Das geeignetste und naheliegendste Mittel für eine Stärkung beziehungsweise Zurückgewinnung des Vertrauens der Bevölkerung in eine freiheitlich-demokratische Grundordnung wäre eine an den Interessen, Sorgen und Nöten der Bürger ausgerichtete Politik, die ideologiefrei unter Beachtung des Gemeinwohls Entscheidungen trifft und diese transparent kommuniziert. All dies hat die Regierung jedoch selbst in der Hand.

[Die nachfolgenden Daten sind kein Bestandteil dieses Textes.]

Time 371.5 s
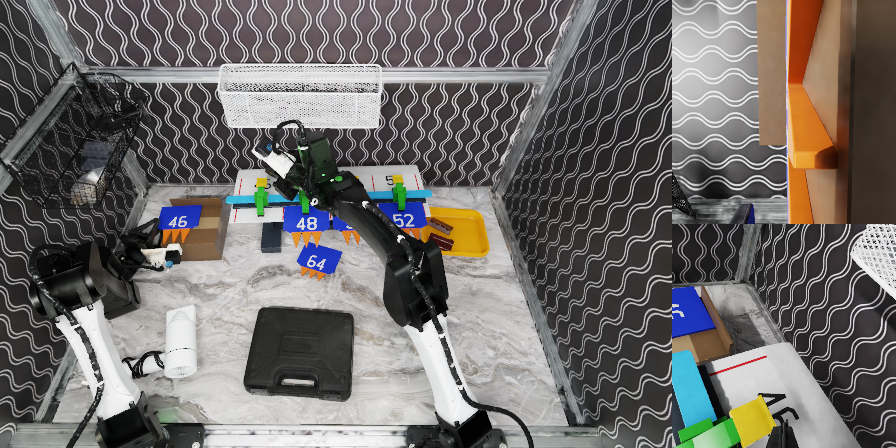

Kein Geld der Welt – insbesondere nicht solches, das dem Staat treuhänderisch von seinen Bürgern überlassen wurde – vermag das durch ein gegen die mehrheitlichen Interessen der Bevölkerung gerichtetes Regierungshandeln verlorengegangene Vertrauen wieder zurückzugewinnen, indem ausgesuchte Organisationen die Handlungen und Maßnahmen der Regierung loben und regierungskritische Ansichten als undemokratisch diffamieren. Denn es sind nicht mit staatlichen Geldern erkaufte Worte, Maßnahmen und Aktionen Dritter, die mehr Vertrauen in die demokratischen Volksvertreter schaffen, sondern kompetentes und konsequent am Willen der Bevölkerung ausgerichtetes Handeln der Regierung.
Dr. André Kruschke, Jahrgang 1980, ist Rechtsanwalt. Er veröffentlicht regelmäßig zu aktuellen verfassungsrechtlichen Themen, unter anderem in der Neuen Juristischen Online Zeitschrift im Verlag C.H. Beck.